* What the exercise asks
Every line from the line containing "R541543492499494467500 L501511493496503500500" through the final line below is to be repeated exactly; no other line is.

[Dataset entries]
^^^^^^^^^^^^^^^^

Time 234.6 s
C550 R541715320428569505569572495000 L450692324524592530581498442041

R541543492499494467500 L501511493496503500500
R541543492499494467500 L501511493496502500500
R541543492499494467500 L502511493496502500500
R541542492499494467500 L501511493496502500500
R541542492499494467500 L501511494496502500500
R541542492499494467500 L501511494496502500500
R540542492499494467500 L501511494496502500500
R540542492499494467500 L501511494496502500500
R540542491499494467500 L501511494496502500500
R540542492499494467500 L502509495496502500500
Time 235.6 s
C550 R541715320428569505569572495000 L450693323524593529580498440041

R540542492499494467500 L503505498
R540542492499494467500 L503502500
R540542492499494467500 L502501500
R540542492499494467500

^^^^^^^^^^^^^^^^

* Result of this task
R541543492499494467500 L501511493496503500500
R541543492499494467500 L501511493496502500500
R541543492499494467500 L502511493496502500500
R541542492499494467500 L501511493496502500500
R541542492499494467500 L501511494496502500500
R541542492499494467500 L501511494496502500500
R540542492499494467500 L501511494496502500500
R540542492499494467500 L501511494496502500500
R540542491499494467500 L501511494496502500500
R540542492499494467500 L502509495496502500500
Time 235.6 s
C550 R541715320428569505569572495000 L450693323524593529580498440041

R540542492499494467500 L503505498
R540542492499494467500 L503502500
R540542492499494467500 L502501500
R540542492499494467500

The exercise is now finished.